Prior cataract surgery tied with higher risk of developing Diabetic Retinopathy among patients: JAMA
Cataracts and diabetic retinopathy (DR) are the leading causes of acquired blindness worldwide, which is further compounded by the fact that patients with diabetes have an increased risk of developing cataracts. Thus, many patients with diabetes concomitantly have cataracts and DR. Although extraction is the standard treatment option for cataracts, it is also reported to worsen existing cases of DR, a microvascular complication of diabetes, leading to further vision loss.
It was postulated that cataract extraction may possibly lead to a breakdown of the blood-retinal barrier and the blood-aqueous barrier and enhanced intraocular inflammatory response, all of which may result in the occurrence of DR in patients with diabetes. For this reason, current DR care guidelines also recommend measures of preoperative stabilization for patients with diabetes and existing vision threatening DR who undergo cataract extraction. These measures include optimizing glycemic control and performing panretinal photocoagulation preoperatively to better prevent post surgery complications such as neovascularization and vitreous hemorrhage among this group of patients.
Yih-Chung Tham and team aimed to assess the risk of developing DR after cataract surgery among individuals with diabetes, using 2 Asian population-based cohorts in Singapore.

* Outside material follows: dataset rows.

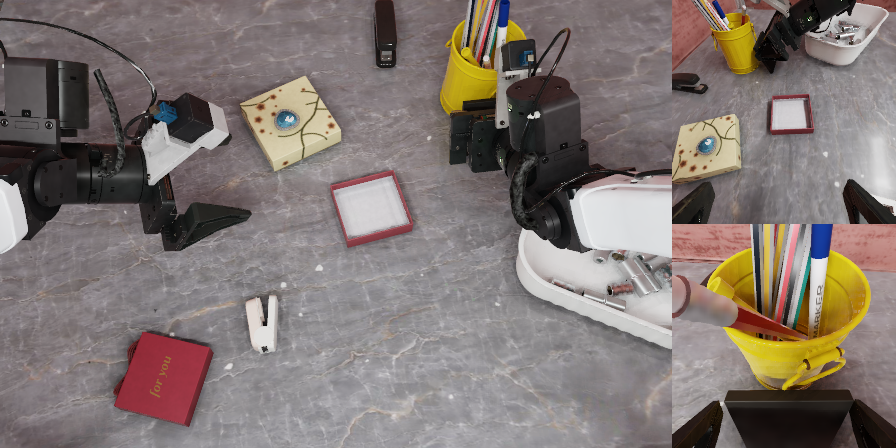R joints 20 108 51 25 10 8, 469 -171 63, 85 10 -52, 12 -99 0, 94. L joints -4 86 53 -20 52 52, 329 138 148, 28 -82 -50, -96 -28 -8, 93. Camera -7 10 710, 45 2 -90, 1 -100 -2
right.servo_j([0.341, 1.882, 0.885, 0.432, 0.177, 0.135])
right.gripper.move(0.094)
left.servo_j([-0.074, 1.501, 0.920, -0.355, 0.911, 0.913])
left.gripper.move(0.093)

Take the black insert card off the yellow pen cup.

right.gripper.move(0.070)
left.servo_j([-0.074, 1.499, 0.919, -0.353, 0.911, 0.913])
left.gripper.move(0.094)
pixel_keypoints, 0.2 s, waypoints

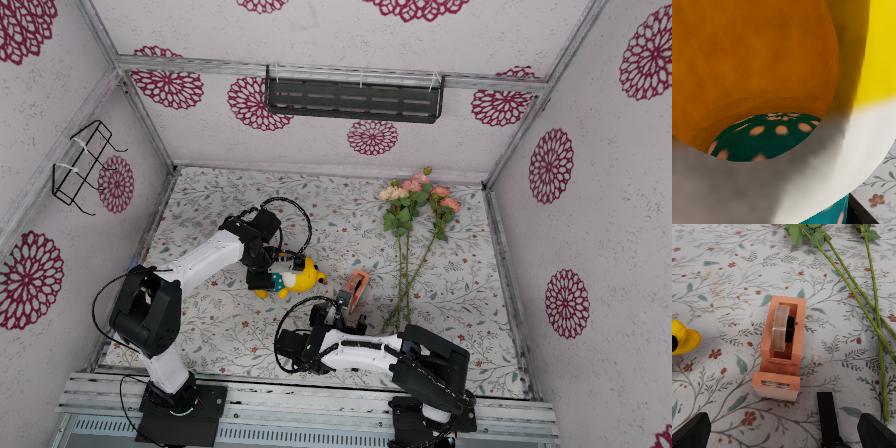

A population-based prospective cohort study was conducted among participants recruited from the Singapore Epidemiology of Eye Diseases Study. The baseline visit was conducted between June 1, 2004, and March 31, 2009, and the 6-year follow-up visit was conducted between June 1, 2011, and July 31, 2016. Statistical analysis was performed from October 1 to 31, 2019. Exposure included cataract surgery performed before a follow-up visit, determined based on slit lamp evaluation of lens status at baseline and follow-up visits.
Eyes with incidence of DR were defined as those with the presence of any DR (level 15 based on the modified Airlie House classification system, graded from retinal photographs) at 6-year follow-up with no DR at baseline. The association between cataract surgery and incidence of DR was evaluated using a multivariable Poisson regression model with a generalized estimating equation to account for correlation between both eyes.
- A total of 1734 eyes from 972 participants with diabetes (392 Malay individuals and 580 Indian individuals; 495 men; mean [SD] age, 58.7 [9.1] years) were included in the analysis.
- A total of 163 study eyes had already undergone cataract surgery at baseline, and a total of 187 eyes (originally phakic at baseline) underwent cataract surgery any time during the follow-up period.
- Of these 350 eyes, 77 (22.0%) developed DR. Among the 1384 eyes that never underwent cataract surgery, 195 (14.1%) developed DR.
- After adjustments for age, sex, race/ethnicity, baseline hemoglobin A1c level, duration of diabetes, random blood glucose level, antidiabetic medication use, hypertension, body mass index, and smoking status, multivariable regression analysis showed that any prior cataract surgery was associated with incidence of DR (relative risk, 1.70; 95% CI, 1.26-2.30; P = .001).
- Subgroup analyses by race/ethnicity showed similar associations in both Malay individuals (relative risk, 1.73; 95% CI, 1.13-2.69; P = .02) and Indian individuals (relative risk, 1.93; 95% CI, 1.33-2.80; P < .001).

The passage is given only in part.